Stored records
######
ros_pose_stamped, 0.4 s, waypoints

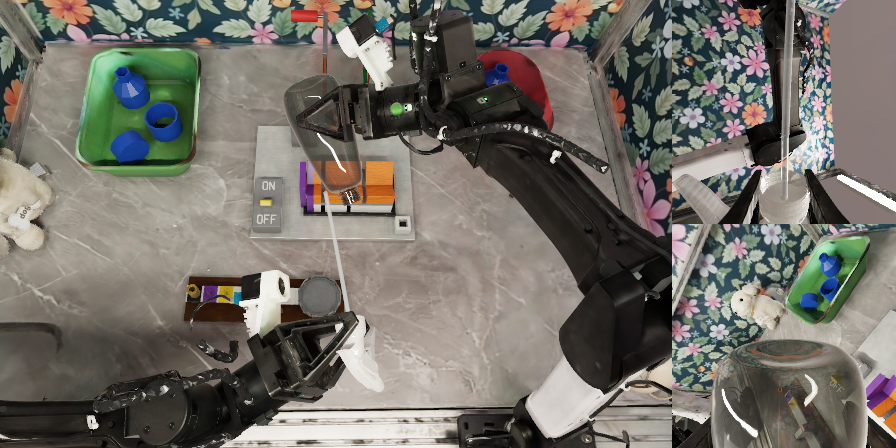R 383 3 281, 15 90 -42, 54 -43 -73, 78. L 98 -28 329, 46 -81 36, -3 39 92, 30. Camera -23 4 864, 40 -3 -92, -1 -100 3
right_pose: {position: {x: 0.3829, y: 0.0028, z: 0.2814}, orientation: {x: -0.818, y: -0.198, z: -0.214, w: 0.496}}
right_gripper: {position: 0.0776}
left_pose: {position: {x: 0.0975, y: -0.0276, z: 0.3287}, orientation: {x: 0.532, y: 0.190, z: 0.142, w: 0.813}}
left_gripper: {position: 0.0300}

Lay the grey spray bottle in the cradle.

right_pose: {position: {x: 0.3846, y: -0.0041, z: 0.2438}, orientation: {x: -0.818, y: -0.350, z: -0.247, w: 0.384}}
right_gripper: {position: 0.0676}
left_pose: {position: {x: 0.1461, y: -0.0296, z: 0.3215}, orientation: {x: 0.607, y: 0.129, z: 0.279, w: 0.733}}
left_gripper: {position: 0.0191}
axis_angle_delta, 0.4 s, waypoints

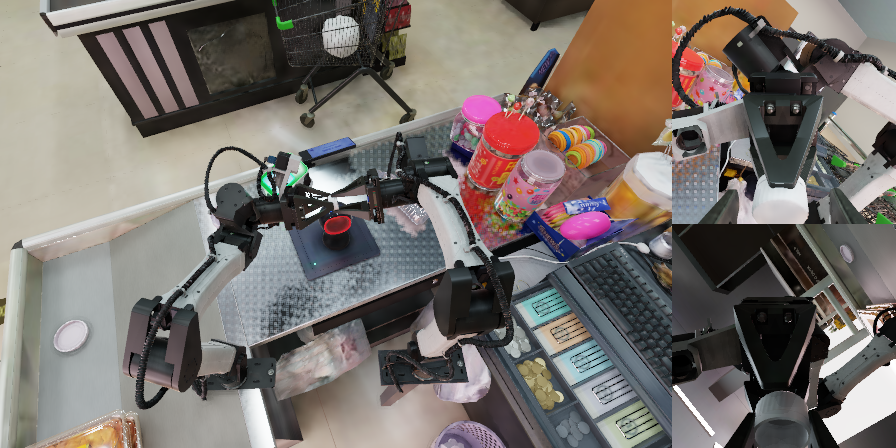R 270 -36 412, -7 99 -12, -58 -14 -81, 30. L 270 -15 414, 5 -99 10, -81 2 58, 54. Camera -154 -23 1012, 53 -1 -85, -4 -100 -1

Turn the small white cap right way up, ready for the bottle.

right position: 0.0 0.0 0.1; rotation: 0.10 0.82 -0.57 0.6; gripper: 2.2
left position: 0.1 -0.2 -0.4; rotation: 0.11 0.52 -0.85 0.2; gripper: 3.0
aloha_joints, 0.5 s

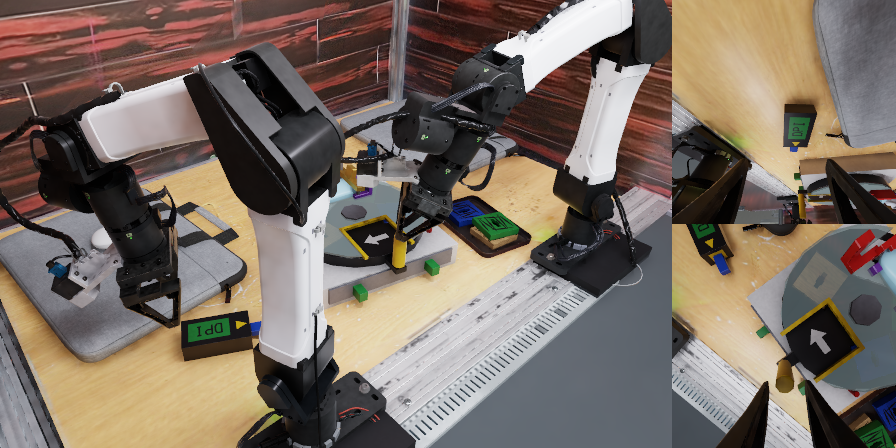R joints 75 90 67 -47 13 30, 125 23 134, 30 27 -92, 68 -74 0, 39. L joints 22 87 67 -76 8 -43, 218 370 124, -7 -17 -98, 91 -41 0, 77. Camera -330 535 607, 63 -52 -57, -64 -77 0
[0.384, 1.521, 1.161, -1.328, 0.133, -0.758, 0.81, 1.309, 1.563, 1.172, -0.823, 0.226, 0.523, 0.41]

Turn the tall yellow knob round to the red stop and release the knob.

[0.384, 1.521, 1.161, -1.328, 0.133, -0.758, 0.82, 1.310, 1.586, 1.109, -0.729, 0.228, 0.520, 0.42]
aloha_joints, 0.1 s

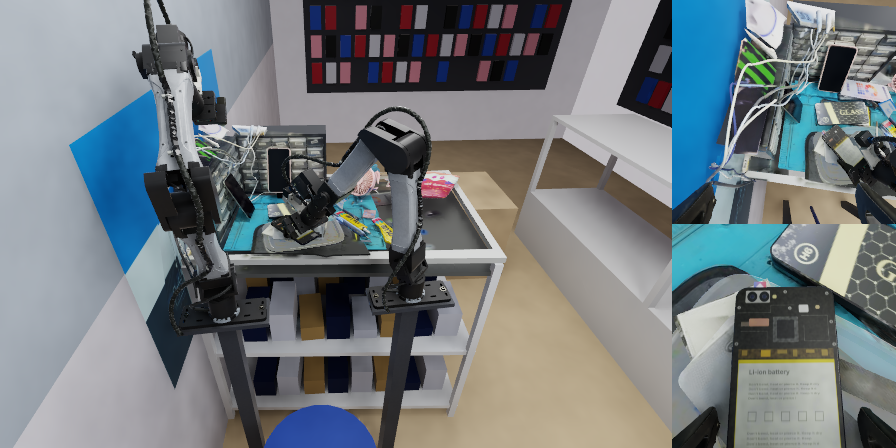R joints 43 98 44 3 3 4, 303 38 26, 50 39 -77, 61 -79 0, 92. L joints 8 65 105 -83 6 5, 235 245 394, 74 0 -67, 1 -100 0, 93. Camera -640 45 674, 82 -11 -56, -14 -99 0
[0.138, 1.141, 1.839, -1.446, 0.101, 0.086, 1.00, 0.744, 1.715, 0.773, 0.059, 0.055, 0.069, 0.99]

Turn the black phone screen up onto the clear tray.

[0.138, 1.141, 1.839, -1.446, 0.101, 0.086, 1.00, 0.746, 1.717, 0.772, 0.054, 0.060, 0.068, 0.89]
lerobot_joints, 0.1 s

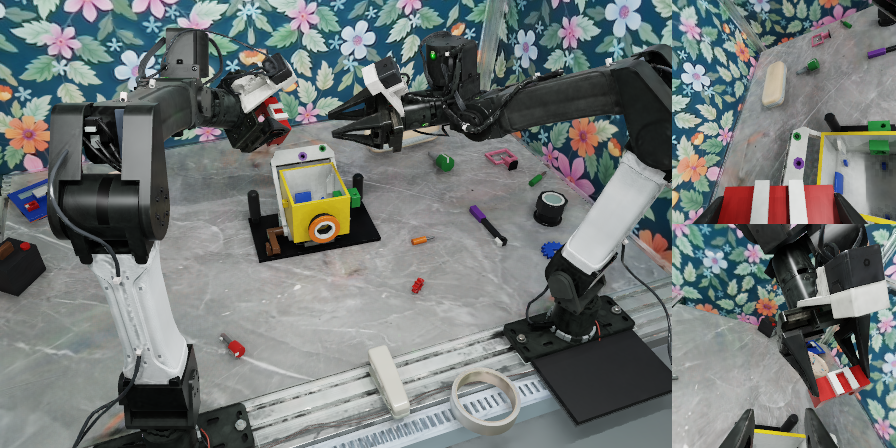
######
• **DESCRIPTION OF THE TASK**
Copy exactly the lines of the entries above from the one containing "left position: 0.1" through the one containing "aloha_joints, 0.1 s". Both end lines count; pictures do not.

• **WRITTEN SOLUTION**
left position: 0.1 -0.2 -0.4; rotation: 0.11 0.52 -0.85 0.2; gripper: 3.0
aloha_joints, 0.5 s

R joints 75 90 67 -47 13 30, 125 23 134, 30 27 -92, 68 -74 0, 39. L joints 22 87 67 -76 8 -43, 218 370 124, -7 -17 -98, 91 -41 0, 77. Camera -330 535 607, 63 -52 -57, -64 -77 0
[0.384, 1.521, 1.161, -1.328, 0.133, -0.758, 0.81, 1.309, 1.563, 1.172, -0.823, 0.226, 0.523, 0.41]

Turn the tall yellow knob round to the red stop and release the knob.

[0.384, 1.521, 1.161, -1.328, 0.133, -0.758, 0.82, 1.310, 1.586, 1.109, -0.729, 0.228, 0.520, 0.42]
aloha_joints, 0.1 s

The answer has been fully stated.